En deuxième lieu, le Tribunal examine la décision de la Commission au regard de la libre prestation des services énoncée à l’article 56 du TFUE (N° Lexbase : L2705IPU). À cet égard, le Tribunal rappelle que cette liberté fondamentale ne s’applique pas telle quelle au domaine des transports, qui est soumis à un régime juridique particulier, dont relève le Règlement n° 1008/2008. Or, ce Règlement a précisément pour objet de définir les conditions d’application, dans le secteur du transport aérien, du principe de la libre prestation des services. Cependant, Ryanair n’avait allégué aucune violation dudit Règlement.

En troisième lieu, le Tribunal rejette le moyen selon lequel la Commission aurait commis une erreur manifeste dans l’appréciation de la valeur de l’avantage attribué aux compagnies aériennes bénéficiant du moratoire sur le paiement des taxes. Il rejette, enfin, comme non-fondé le moyen tiré d’une prétendue violation de l’obligation de motivation et constate qu’il n’est pas nécessaire d’examiner le bien-fondé du moyen tiré d’une violation des droits procéduraux dérivés de l’article 108, paragraphe 2, du TFUE.

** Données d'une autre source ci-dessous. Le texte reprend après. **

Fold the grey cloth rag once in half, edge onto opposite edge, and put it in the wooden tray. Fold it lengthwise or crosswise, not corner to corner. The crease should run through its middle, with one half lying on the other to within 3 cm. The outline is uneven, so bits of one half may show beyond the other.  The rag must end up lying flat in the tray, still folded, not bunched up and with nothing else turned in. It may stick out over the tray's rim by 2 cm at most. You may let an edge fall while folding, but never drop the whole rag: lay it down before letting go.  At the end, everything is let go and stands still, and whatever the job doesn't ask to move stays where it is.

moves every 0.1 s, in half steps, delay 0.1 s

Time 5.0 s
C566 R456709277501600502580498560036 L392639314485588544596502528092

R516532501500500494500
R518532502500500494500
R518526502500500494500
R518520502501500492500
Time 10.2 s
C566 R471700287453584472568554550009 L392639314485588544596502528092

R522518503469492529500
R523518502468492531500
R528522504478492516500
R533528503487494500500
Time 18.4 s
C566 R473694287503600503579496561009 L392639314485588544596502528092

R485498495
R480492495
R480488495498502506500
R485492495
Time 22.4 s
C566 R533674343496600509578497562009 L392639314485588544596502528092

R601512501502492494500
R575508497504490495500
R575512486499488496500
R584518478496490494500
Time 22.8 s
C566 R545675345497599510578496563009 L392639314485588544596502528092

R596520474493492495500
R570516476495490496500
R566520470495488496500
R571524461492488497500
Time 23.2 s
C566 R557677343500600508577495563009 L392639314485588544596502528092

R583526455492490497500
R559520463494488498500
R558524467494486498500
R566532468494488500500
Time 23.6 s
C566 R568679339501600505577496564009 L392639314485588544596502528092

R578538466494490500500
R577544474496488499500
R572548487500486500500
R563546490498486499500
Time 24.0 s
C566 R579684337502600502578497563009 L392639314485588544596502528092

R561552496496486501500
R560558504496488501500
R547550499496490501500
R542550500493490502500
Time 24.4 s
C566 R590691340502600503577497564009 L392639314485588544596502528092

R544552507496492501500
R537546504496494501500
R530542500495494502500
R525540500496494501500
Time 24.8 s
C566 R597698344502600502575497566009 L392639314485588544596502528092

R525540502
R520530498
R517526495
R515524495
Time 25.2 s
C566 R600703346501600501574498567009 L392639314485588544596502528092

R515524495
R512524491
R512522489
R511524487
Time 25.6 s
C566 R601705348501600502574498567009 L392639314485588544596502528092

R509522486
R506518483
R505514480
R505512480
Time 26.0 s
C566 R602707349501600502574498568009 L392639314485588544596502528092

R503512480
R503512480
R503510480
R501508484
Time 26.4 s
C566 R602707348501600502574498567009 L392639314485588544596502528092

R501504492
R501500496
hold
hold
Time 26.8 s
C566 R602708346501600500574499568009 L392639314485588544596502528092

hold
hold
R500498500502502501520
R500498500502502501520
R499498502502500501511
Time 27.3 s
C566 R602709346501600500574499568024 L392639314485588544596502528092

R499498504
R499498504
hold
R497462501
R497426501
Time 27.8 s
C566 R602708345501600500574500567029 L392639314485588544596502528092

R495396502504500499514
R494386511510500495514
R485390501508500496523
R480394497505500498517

Autre décision (Suède). Dans une autre décision du 17 février 2021, le Tribunal juge identiquement que le régime de garanties de prêts mis en place par la Suède pour soutenir les compagnies aériennes titulaires d’une licence d’exploitation suédoise dans le cadre de la pandémie de covid-19 et destiné à remédier à la perturbation grave de l’économie de cet État membre est conforme au droit de l’Union (Trib. UE, 17 février 2021, aff. T-238/20 N° Lexbase : A18534H4).